What is Sous Vide?Everything you need to know.

Everyone from expert chefs to home cooks and social media foodies has taken an interest in, practiced, and enjoyed sous vide cooking during the past few years. When used properly, this cooking technique produces picture-perfect results with minimum effort and precise temperatures.

What is Sous Vide?

This is a French phrase that means “under pressure” OR “under vacuum”. It is a technique of modern cooking which implies food to be cooked under pressure. It requires a vacuum sealer, a sous vide machine, and a pan for cooking.

It is pronounced as  “Sous vide” (pronounced sue veed). Sous Vide is a part of Sous Vide Cooking this technique of cooking that requires a Sous vide cooker.

Procedure of cooking through Sous Vide method

The steps for cooking food sous vide include putting the food you want to cook in a plastic bag, putting the bag into a water container with the sous vide machine, adjusting the machine to the temperature you want, and leaving the food in the water until it achieves that temperature. The temperature of the water is precisely controlled by sous vide devices, which allows your food to reach that degree and cook through evenly without ever exceeding that temperature.

If you’ve ever eaten beef that was pink in the middle and gray around the edges, a cut cooked sous vide will be a consistent pink, or whatever your preference is, from edge to edge.

What is the History of Sous Vide?

In reality, the invention of sous vide did not take place in a prestigious and avant-garde professional kitchen. Actually, it is the work of US Army colonel Ambrose McGuckian, who was the first to cook meat and vegetables that were packed in plastic bags and submerged in a water bath in an effort to raise the caliber of hospital cuisine.

In 1968, McGuckian was tasked with enhancing the meals in the South Carolina Greenville Hospital system while controlling manufacturing costs.
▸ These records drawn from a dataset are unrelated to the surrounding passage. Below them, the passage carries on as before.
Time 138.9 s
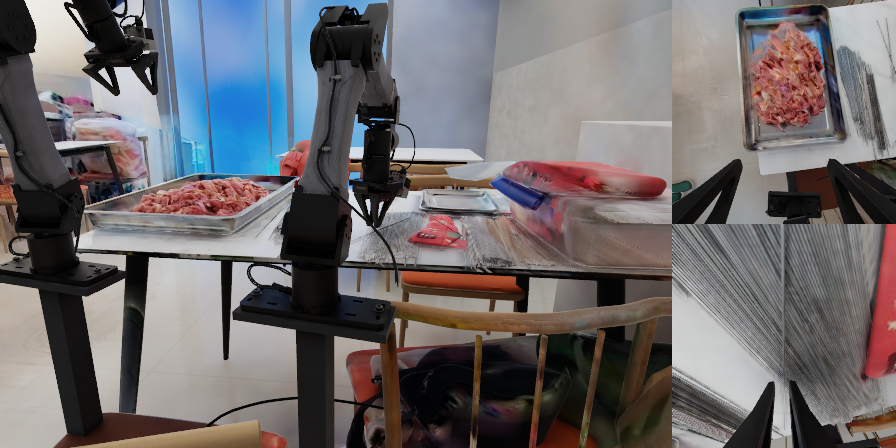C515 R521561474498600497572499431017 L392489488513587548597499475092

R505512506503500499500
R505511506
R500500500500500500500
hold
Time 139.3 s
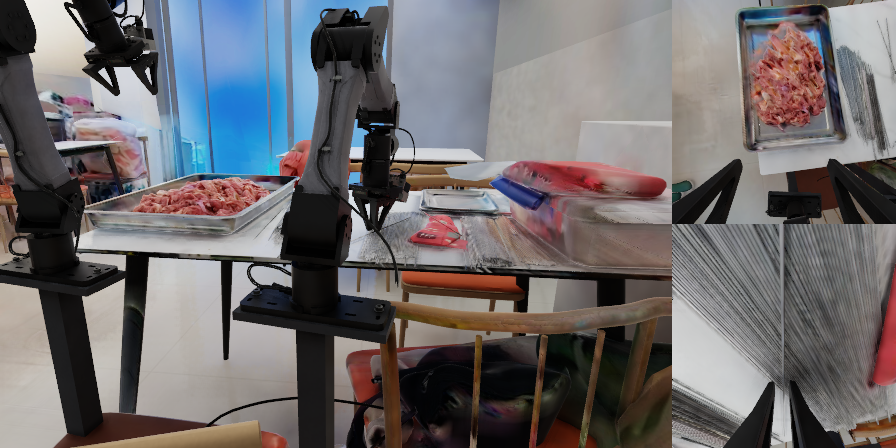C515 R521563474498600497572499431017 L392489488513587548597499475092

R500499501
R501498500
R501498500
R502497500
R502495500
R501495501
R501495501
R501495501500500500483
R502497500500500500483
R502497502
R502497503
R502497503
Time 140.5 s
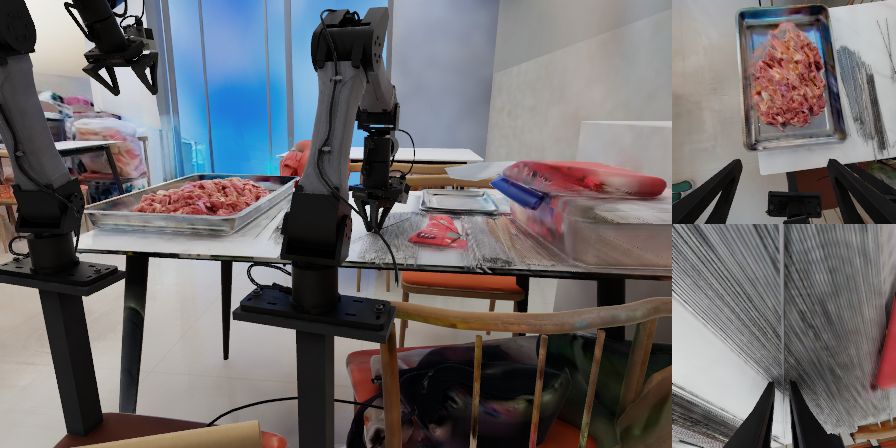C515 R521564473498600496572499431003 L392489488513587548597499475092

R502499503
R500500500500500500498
After doing some investigation, he learned that cooking food in plastic bags not only produced nicer results when done under controlled conditions, but also increased the food’s shelf life. This was good news for those in charge of providing the hospital meals because hospital cuisine is notoriously bland.

In May 1969, McGuckian reported his discovery in Cornell Hotel and Restaurant Administration Quarterly, and professional chefs adopted the idea in the years that followed.

Two chefs, Bruno Goussault and George Paulus, are largely acknowledged as having used water bath cooking for the first time in the culinary world. In 1971, Goussault used immersion cooking to increase roast beef’s suppleness, and in 1974, Pralus used it to keep foie gras’s fattiness. The two chefs eventually teamed up and collaborated to create and perfect the technique, which they called sous vide, utilizing the tools and techniques that are still in use today.

When did the Sous Vide technique become famous?

After Goussault and Praulus introduced sous vide to commercial kitchens in the 1970s, it gained popularity, but for a long time, it was kept a well-guarded secret inside the professional cooking community. It has only recently become a cooking technique for the beginner, household chef, finding its way into the kitchen of the home cook. In fact, British chef Heston Blumenthal is one of the most well-known, impassioned proponents for sous vide, calling it, “the single biggest improvement in cooking technology in decades,” according to Sous Vide Equipment.

Because immersion circulators and other necessary equipment have only lately become accessible to the average cook, sous vide has lagged behind in popularity. True sous vide cooking was previously exclusively available to chefs and professional cooks employed in high-end establishments. Currently, sous vide cookers can be purchased for roughly $100 at well-known chain stores like Target or online from retailers like Amazon.